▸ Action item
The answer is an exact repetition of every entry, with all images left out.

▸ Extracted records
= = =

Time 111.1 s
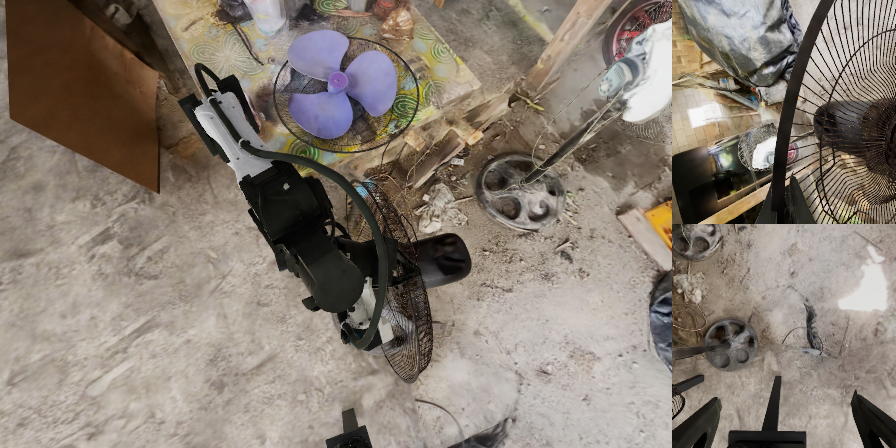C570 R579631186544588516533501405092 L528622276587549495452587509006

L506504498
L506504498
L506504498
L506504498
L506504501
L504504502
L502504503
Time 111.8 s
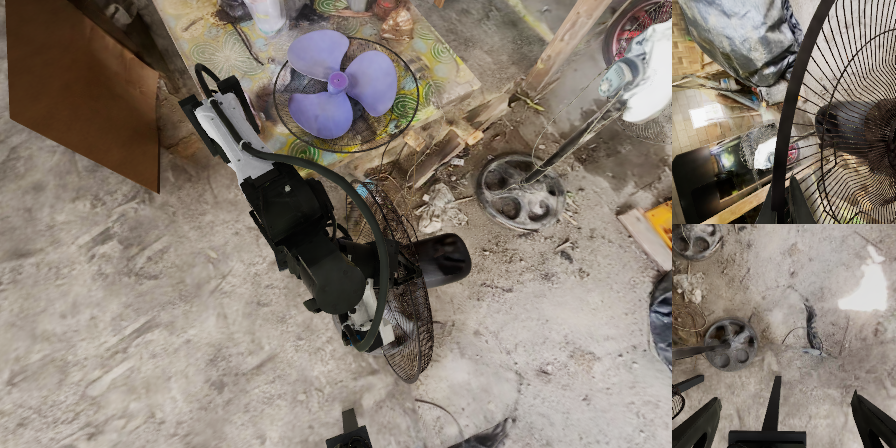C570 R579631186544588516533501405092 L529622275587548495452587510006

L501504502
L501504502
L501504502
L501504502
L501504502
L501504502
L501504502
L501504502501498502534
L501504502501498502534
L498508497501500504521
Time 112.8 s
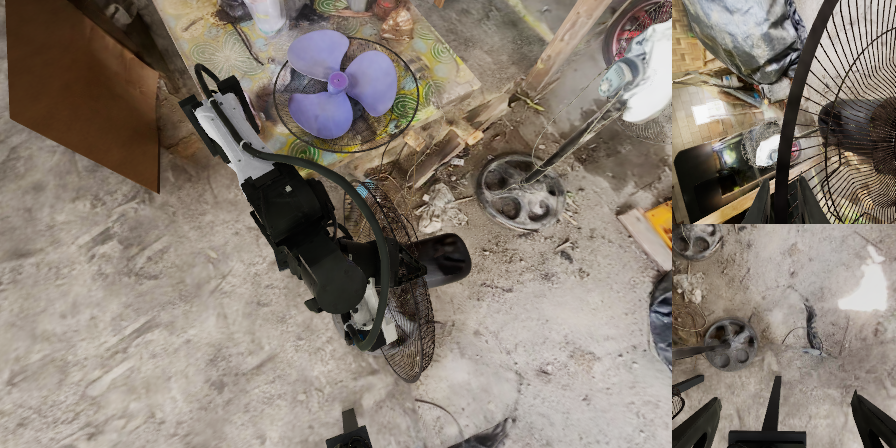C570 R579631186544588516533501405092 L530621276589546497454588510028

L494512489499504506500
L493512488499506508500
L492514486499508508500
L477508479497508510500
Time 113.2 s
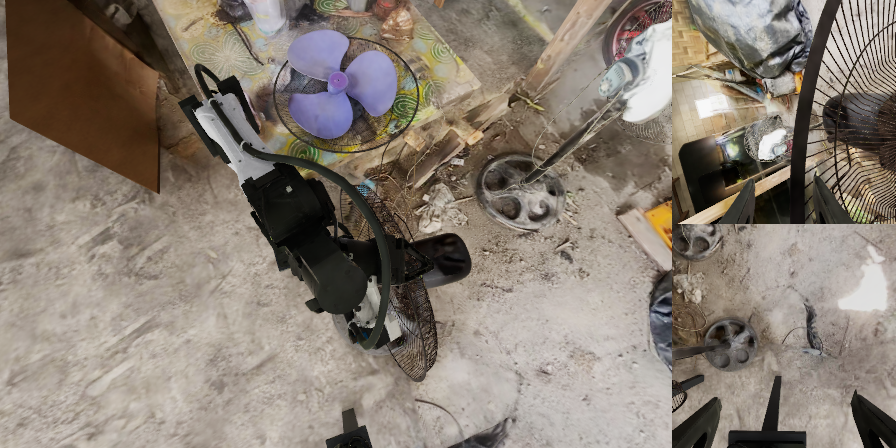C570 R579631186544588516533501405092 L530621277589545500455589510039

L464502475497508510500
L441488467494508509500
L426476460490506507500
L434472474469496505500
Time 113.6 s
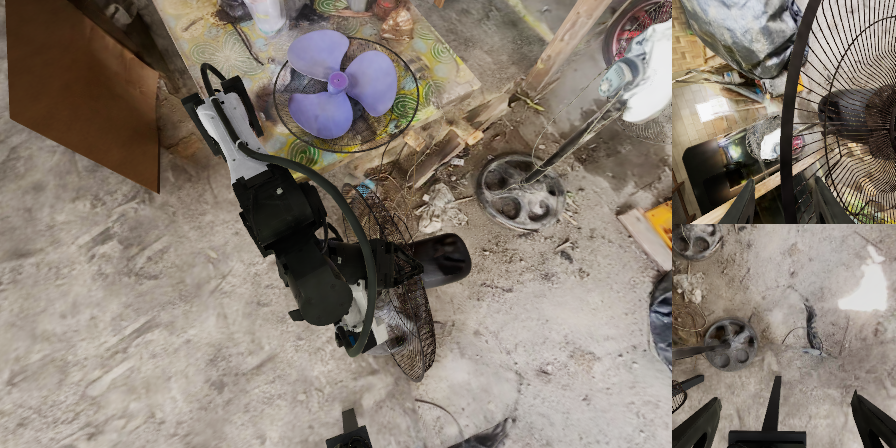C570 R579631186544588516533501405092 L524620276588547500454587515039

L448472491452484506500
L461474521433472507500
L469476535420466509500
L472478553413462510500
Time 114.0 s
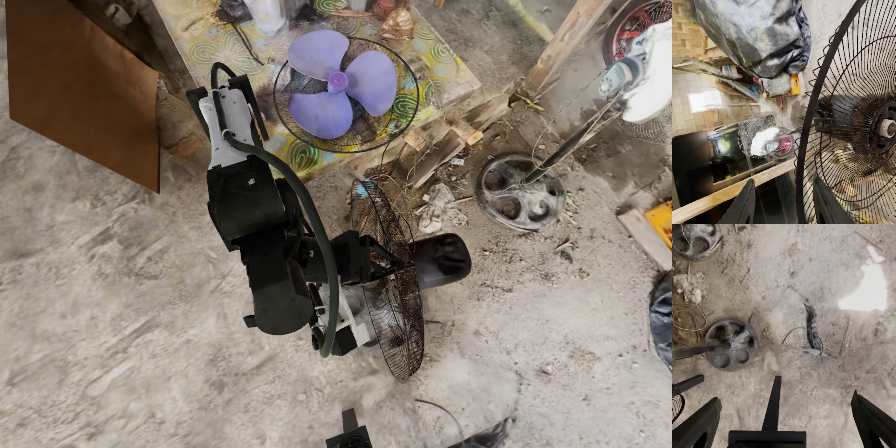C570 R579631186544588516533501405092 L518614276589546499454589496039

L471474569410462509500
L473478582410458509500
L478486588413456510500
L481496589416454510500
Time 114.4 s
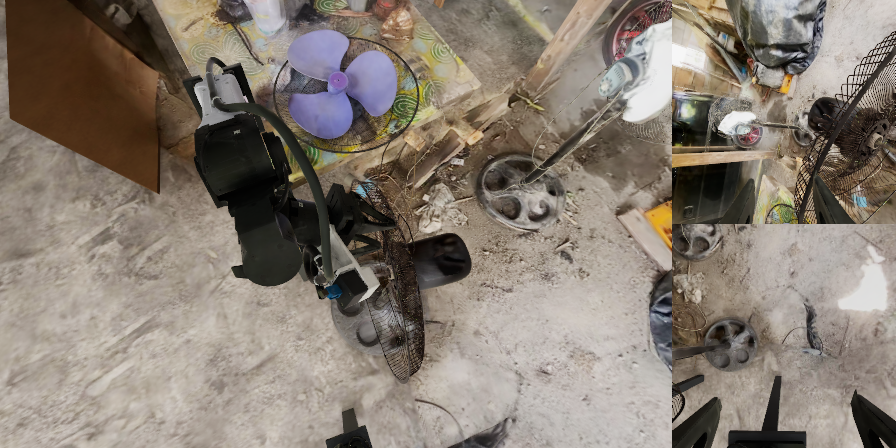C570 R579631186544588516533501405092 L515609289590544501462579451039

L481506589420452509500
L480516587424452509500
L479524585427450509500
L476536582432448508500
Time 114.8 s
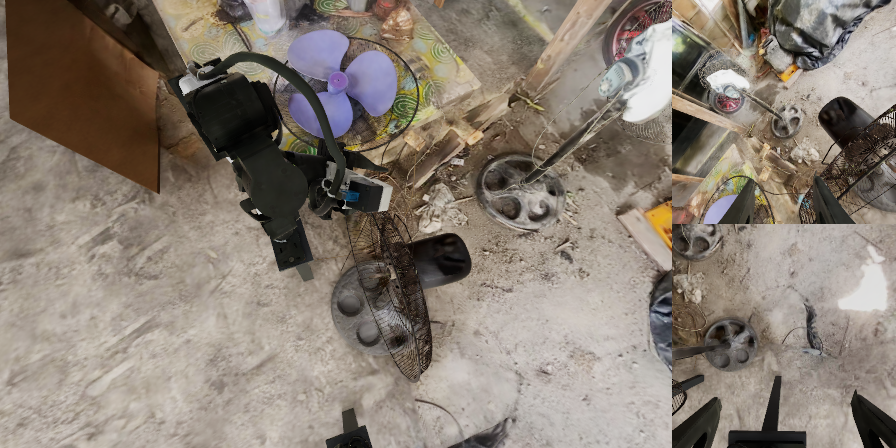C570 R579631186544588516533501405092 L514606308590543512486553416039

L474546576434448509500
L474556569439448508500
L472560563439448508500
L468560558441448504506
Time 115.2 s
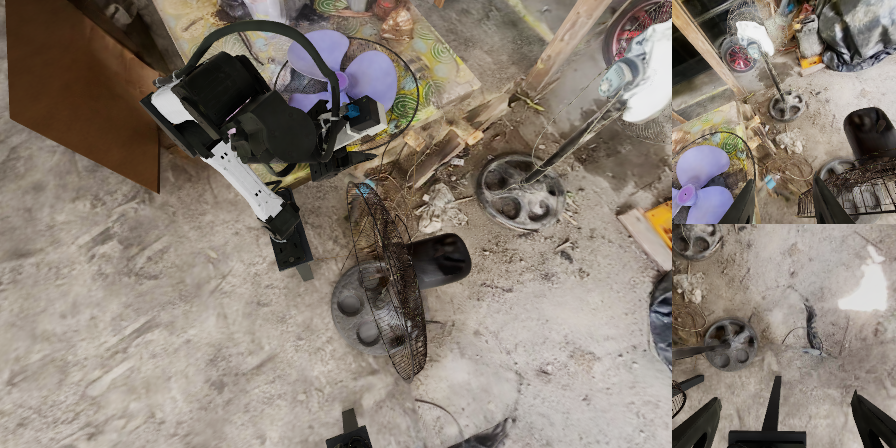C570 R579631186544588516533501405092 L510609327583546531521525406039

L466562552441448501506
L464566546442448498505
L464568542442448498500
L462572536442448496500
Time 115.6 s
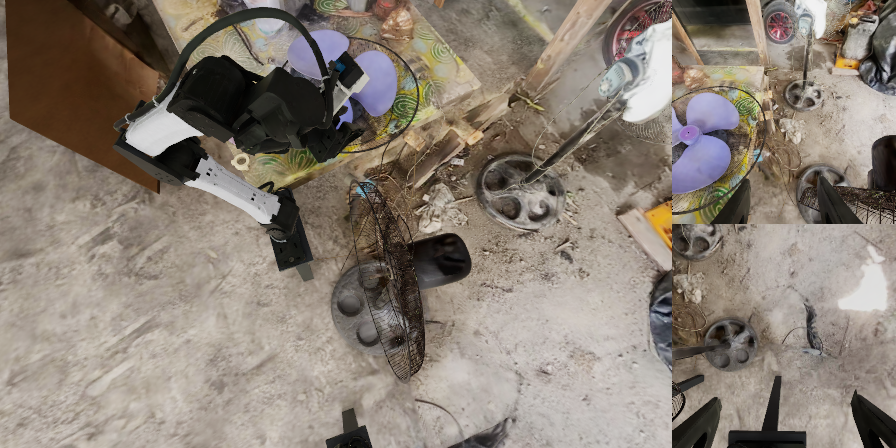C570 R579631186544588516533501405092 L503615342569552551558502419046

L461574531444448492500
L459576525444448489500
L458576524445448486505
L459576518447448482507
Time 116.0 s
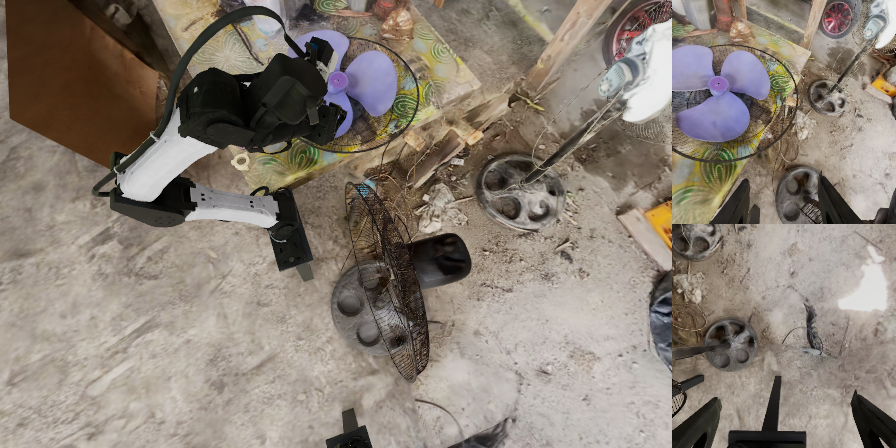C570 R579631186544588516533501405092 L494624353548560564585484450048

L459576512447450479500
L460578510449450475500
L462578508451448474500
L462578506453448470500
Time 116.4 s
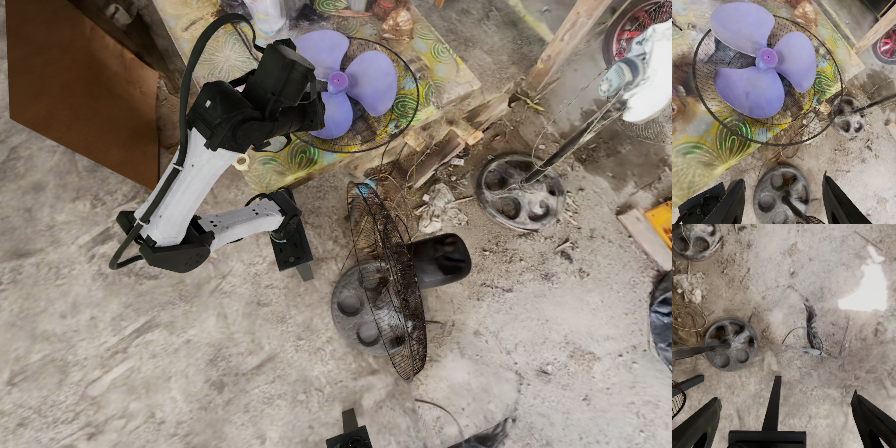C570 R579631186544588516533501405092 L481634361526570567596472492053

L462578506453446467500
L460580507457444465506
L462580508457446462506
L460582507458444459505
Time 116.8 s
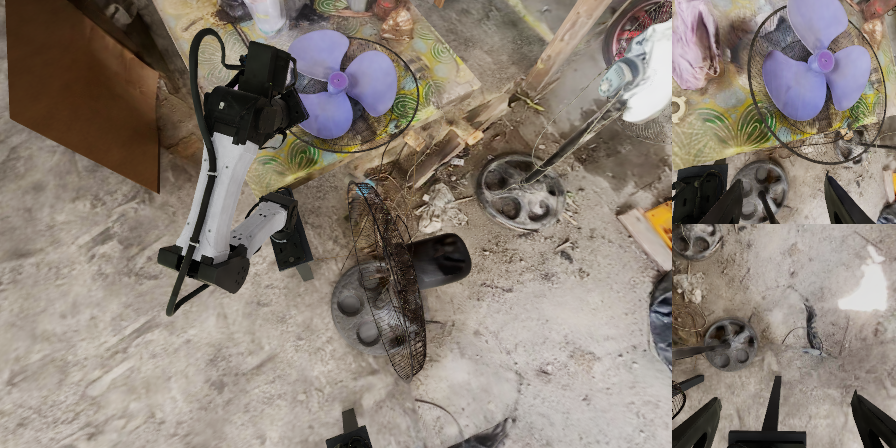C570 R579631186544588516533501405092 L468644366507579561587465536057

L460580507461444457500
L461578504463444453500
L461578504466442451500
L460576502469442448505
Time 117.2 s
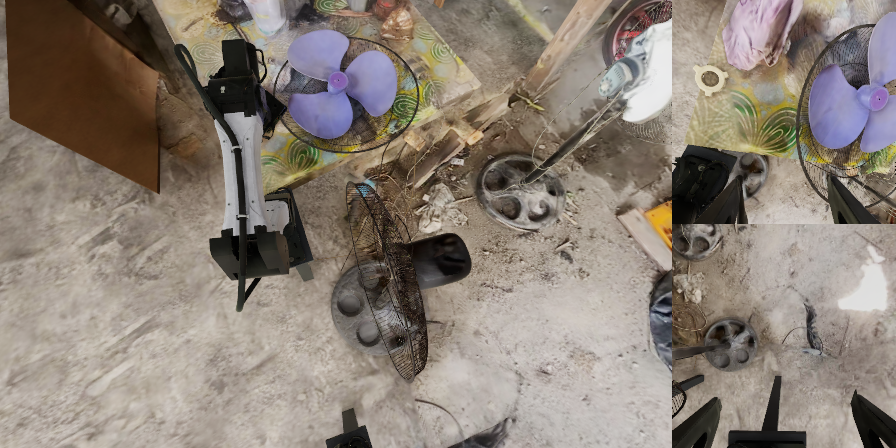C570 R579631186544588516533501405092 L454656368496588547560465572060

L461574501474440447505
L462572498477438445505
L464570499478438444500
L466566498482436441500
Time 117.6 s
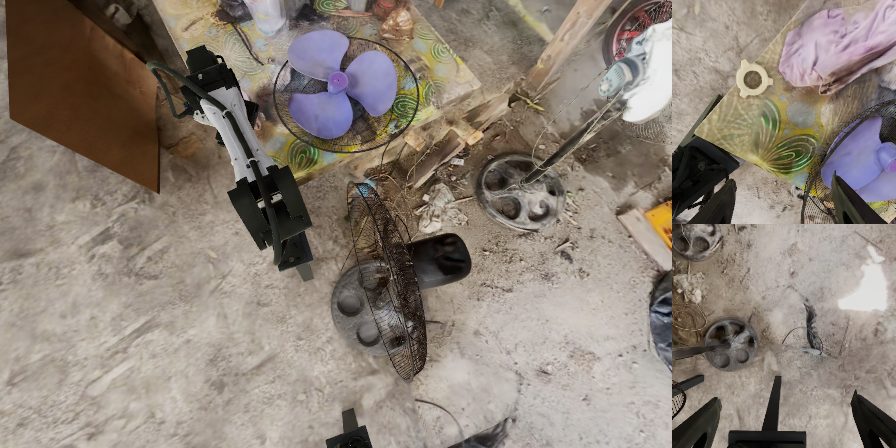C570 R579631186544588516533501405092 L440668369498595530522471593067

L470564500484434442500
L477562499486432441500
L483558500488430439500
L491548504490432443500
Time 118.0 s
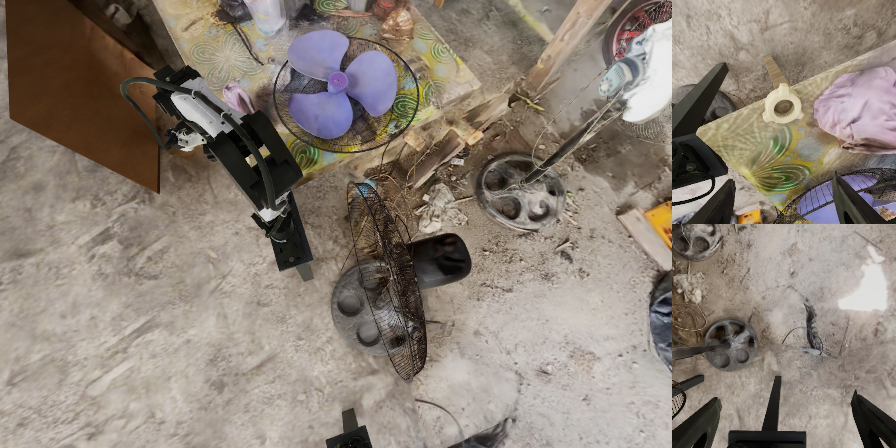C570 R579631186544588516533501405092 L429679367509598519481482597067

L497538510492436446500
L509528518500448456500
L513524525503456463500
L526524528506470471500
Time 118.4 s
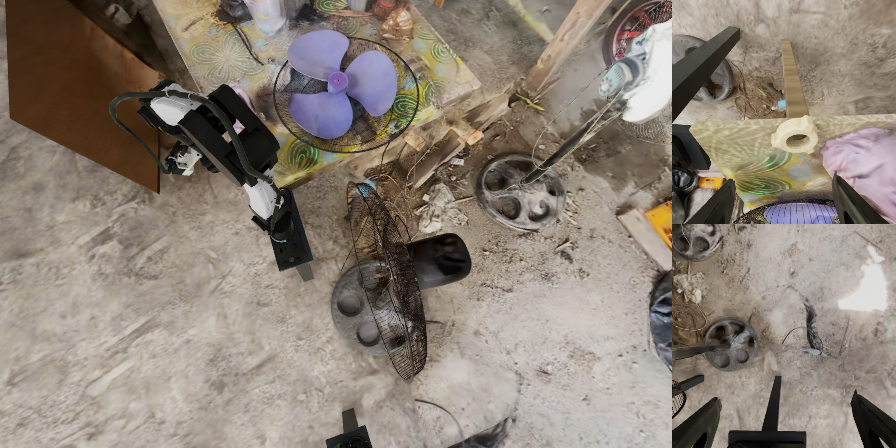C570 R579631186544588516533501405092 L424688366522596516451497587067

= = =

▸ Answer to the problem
Time 111.1 s
C570 R579631186544588516533501405092 L528622276587549495452587509006

L506504498
L506504498
L506504498
L506504498
L506504501
L504504502
L502504503
Time 111.8 s
C570 R579631186544588516533501405092 L529622275587548495452587510006

L501504502
L501504502
L501504502
L501504502
L501504502
L501504502
L501504502
L501504502501498502534
L501504502501498502534
L498508497501500504521
Time 112.8 s
C570 R579631186544588516533501405092 L530621276589546497454588510028

L494512489499504506500
L493512488499506508500
L492514486499508508500
L477508479497508510500
Time 113.2 s
C570 R579631186544588516533501405092 L530621277589545500455589510039

L464502475497508510500
L441488467494508509500
L426476460490506507500
L434472474469496505500
Time 113.6 s
C570 R579631186544588516533501405092 L524620276588547500454587515039

L448472491452484506500
L461474521433472507500
L469476535420466509500
L472478553413462510500
Time 114.0 s
C570 R579631186544588516533501405092 L518614276589546499454589496039

L471474569410462509500
L473478582410458509500
L478486588413456510500
L481496589416454510500
Time 114.4 s
C570 R579631186544588516533501405092 L515609289590544501462579451039

L481506589420452509500
L480516587424452509500
L479524585427450509500
L476536582432448508500
Time 114.8 s
C570 R579631186544588516533501405092 L514606308590543512486553416039

L474546576434448509500
L474556569439448508500
L472560563439448508500
L468560558441448504506
Time 115.2 s
C570 R579631186544588516533501405092 L510609327583546531521525406039

L466562552441448501506
L464566546442448498505
L464568542442448498500
L462572536442448496500
Time 115.6 s
C570 R579631186544588516533501405092 L503615342569552551558502419046

L461574531444448492500
L459576525444448489500
L458576524445448486505
L459576518447448482507
Time 116.0 s
C570 R579631186544588516533501405092 L494624353548560564585484450048

L459576512447450479500
L460578510449450475500
L462578508451448474500
L462578506453448470500
Time 116.4 s
C570 R579631186544588516533501405092 L481634361526570567596472492053

L462578506453446467500
L460580507457444465506
L462580508457446462506
L460582507458444459505
Time 116.8 s
C570 R579631186544588516533501405092 L468644366507579561587465536057

L460580507461444457500
L461578504463444453500
L461578504466442451500
L460576502469442448505
Time 117.2 s
C570 R579631186544588516533501405092 L454656368496588547560465572060

L461574501474440447505
L462572498477438445505
L464570499478438444500
L466566498482436441500
Time 117.6 s
C570 R579631186544588516533501405092 L440668369498595530522471593067

L470564500484434442500
L477562499486432441500
L483558500488430439500
L491548504490432443500
Time 118.0 s
C570 R579631186544588516533501405092 L429679367509598519481482597067

L497538510492436446500
L509528518500448456500
L513524525503456463500
L526524528506470471500
Time 118.4 s
C570 R579631186544588516533501405092 L424688366522596516451497587067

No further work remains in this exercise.